For low level Linux geeks, this sounds similar to the futex syscall, but confined to a single process – it has the same issues with spurious wake ups.
Looks like a library function that can build the locking primitive that I want (following properties):
* Initialize merely sets the structure to values
* If you can prove that nobody is waiting, freeing the memory suffices to free the data structure
* Can lock by a thread
* Waits with low CPU usage until unlocked (occasional spurious wakeups handled by the library code aren’t a problem)
* Can be released by a different thread that acquired it (this allows handing locked objects to other threads w/o unlocking them)
But the documentation has the following problems:
_In_opt_ on a DWORD looks wrong but may not be; however passing a constant -1 to a DWORD argument is a bad idea. Should be INFINITE here?
Not documented how to tell why the wait failed and returned false, and it appears you need to care.
Yes, INFINITE would be a better name for the all-bits-set value than -1. And GetLastError() works after failure (though the only thing you would expect to see is ERROR_TIMEOUT). I’ll ask for those to be fixed.
How about “Low memory conditions”? I’ll bet there’s a specific code for that one.
You can treat that the same as a spurious wake-up. Spurious wake-ups mean that the return value of WaitOnAddress is largely meaningless.
I got used to a particular idiom; that is, decode all expected cases from GetLastError() and propagate any unexpected case. This is really hard unless all expected cases have documented return values for GetLastError() here; else an unexpected error condition on a future version of Windows can send the app into an infinite loop.
So how many bytes does a createevent call allocate anyway
Wouldn’t it be great if WaitOnAddress could use the debug registers and/or page table hackery so you never had to call Wake…
You could roll your own there by allocating a page and setting the permissions to readonly.

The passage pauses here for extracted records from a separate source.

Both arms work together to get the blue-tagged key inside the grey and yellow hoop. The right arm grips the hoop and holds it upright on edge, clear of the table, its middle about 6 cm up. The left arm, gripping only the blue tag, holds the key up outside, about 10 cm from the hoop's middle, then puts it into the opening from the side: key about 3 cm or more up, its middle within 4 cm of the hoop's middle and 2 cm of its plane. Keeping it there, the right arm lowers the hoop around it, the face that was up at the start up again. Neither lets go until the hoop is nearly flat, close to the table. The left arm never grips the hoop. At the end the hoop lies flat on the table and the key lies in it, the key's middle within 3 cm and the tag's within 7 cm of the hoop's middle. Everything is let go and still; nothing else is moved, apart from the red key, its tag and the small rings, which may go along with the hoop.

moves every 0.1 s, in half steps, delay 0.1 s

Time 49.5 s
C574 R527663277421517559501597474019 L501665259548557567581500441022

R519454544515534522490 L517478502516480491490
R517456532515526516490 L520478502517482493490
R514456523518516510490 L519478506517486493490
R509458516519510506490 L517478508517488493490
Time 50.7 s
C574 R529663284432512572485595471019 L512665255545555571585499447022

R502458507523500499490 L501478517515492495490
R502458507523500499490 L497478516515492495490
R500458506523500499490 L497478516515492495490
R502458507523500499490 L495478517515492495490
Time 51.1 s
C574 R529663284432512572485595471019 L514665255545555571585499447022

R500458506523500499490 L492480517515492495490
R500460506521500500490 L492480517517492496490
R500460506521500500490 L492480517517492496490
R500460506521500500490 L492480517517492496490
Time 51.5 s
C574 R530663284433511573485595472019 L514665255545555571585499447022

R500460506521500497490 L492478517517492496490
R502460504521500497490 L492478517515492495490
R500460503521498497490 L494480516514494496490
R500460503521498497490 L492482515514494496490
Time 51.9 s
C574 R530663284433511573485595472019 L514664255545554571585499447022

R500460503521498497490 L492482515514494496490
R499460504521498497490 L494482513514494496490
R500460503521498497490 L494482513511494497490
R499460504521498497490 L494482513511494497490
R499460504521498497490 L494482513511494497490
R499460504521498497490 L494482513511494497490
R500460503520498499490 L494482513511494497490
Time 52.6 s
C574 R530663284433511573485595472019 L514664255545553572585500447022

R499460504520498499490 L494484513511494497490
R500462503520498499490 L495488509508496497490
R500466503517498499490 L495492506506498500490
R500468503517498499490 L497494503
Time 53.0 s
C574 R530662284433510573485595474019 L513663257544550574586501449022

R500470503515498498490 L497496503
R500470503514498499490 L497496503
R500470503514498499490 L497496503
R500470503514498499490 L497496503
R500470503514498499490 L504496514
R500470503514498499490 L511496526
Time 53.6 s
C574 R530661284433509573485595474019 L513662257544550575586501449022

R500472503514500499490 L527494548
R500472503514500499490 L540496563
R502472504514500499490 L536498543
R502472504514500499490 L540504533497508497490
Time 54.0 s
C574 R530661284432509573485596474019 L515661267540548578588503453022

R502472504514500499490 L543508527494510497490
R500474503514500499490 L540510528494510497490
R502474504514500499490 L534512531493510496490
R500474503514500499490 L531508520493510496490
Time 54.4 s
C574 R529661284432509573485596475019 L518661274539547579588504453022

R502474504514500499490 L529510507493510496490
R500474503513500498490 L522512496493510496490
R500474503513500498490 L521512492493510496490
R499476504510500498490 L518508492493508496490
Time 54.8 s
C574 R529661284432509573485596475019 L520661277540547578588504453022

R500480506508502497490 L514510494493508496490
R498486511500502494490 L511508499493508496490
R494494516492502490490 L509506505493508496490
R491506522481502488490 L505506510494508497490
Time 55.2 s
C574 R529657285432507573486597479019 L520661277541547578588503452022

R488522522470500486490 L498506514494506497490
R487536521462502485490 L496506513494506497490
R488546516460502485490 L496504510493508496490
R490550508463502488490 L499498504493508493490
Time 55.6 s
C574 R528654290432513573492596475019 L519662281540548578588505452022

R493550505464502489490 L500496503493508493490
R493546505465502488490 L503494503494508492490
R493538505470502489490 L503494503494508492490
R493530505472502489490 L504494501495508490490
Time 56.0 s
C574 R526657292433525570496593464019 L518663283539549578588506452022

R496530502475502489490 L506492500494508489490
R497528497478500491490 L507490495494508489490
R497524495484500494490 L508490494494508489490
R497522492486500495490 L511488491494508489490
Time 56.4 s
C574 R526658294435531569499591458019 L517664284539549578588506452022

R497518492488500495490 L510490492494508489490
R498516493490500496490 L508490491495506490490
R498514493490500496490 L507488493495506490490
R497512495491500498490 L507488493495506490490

Call WaitOnAddress on one of those pages.
Then you could trap writes and call WakeByAddressSingle yourself.
Might as well just use an Event though.
The performance of taking a page fault or a trap would be horrible. Not all processor have debug registers, and even for x86, it would mean that you could have only four active WaitOnAddress calls at a time.
Oh, I know. I was kidding. The whole point of WaitOnAddress is that it’s mostly (entirely?) in user space if there’s no contention.
Why can’t WaitOnAddress handle the spurious wake internally?
If you wait on a byte address, does this get triggered by writes to the same cache line? Example, most systems have cache lines of 32 or 64 bits. Lets say you wait on the low order byte, but write to the upper order byte. It dirties the whole cache line. Do you rely on hardware interrupts to trigger this function – and/or does WaitOnAddress have to mask for the correct bits?
I ask because it could be a performance issue.
As noted in part 1 if the series, you must explicitly call WakeByAddressAll or WakeByAddressSingle.